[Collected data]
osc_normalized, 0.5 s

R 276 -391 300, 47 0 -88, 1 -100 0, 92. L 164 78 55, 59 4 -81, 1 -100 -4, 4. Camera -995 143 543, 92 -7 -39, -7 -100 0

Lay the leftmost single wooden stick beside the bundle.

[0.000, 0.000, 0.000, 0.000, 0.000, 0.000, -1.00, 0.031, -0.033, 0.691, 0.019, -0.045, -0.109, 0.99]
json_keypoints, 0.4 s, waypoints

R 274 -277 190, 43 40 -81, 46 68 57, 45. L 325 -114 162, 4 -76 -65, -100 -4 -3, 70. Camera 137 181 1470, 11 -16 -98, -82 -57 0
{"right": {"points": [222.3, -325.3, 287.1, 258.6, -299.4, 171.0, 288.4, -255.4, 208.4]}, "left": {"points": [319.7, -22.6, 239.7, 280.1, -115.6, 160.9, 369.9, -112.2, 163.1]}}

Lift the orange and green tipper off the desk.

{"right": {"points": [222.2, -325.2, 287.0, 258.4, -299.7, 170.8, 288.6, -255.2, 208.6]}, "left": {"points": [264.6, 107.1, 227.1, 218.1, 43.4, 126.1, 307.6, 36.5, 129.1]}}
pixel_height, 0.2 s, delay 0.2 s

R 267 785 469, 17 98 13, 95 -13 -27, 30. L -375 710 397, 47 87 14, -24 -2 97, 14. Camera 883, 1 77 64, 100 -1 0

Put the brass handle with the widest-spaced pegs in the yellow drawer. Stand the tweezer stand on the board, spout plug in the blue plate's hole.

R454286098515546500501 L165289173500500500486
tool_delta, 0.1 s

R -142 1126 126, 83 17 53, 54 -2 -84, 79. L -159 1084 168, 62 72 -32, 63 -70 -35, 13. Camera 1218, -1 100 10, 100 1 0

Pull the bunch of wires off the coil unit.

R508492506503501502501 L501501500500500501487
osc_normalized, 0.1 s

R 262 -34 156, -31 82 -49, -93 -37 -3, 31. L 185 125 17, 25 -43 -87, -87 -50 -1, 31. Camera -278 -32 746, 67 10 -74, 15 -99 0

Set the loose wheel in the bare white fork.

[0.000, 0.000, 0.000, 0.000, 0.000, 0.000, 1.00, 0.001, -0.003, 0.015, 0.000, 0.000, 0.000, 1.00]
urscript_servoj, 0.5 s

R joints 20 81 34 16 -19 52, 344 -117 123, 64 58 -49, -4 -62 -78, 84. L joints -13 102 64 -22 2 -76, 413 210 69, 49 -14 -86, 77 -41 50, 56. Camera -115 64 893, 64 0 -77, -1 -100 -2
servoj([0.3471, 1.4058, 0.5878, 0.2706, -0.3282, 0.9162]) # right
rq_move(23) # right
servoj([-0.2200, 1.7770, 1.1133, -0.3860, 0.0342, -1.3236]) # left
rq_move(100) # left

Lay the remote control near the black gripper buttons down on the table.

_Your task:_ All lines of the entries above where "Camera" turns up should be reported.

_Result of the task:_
R 276 -391 300, 47 0 -88, 1 -100 0, 92. L 164 78 55, 59 4 -81, 1 -100 -4, 4. Camera -995 143 543, 92 -7 -39, -7 -100 0
R 274 -277 190, 43 40 -81, 46 68 57, 45. L 325 -114 162, 4 -76 -65, -100 -4 -3, 70. Camera 137 181 1470, 11 -16 -98, -82 -57 0
R 267 785 469, 17 98 13, 95 -13 -27, 30. L -375 710 397, 47 87 14, -24 -2 97, 14. Camera 883, 1 77 64, 100 -1 0
R -142 1126 126, 83 17 53, 54 -2 -84, 79. L -159 1084 168, 62 72 -32, 63 -70 -35, 13. Camera 1218, -1 100 10, 100 1 0
R 262 -34 156, -31 82 -49, -93 -37 -3, 31. L 185 125 17, 25 -43 -87, -87 -50 -1, 31. Camera -278 -32 746, 67 10 -74, 15 -99 0
R joints 20 81 34 16 -19 52, 344 -117 123, 64 58 -49, -4 -62 -78, 84. L joints -13 102 64 -22 2 -76, 413 210 69, 49 -14 -86, 77 -41 50, 56. Camera -115 64 893, 64 0 -77, -1 -100 -2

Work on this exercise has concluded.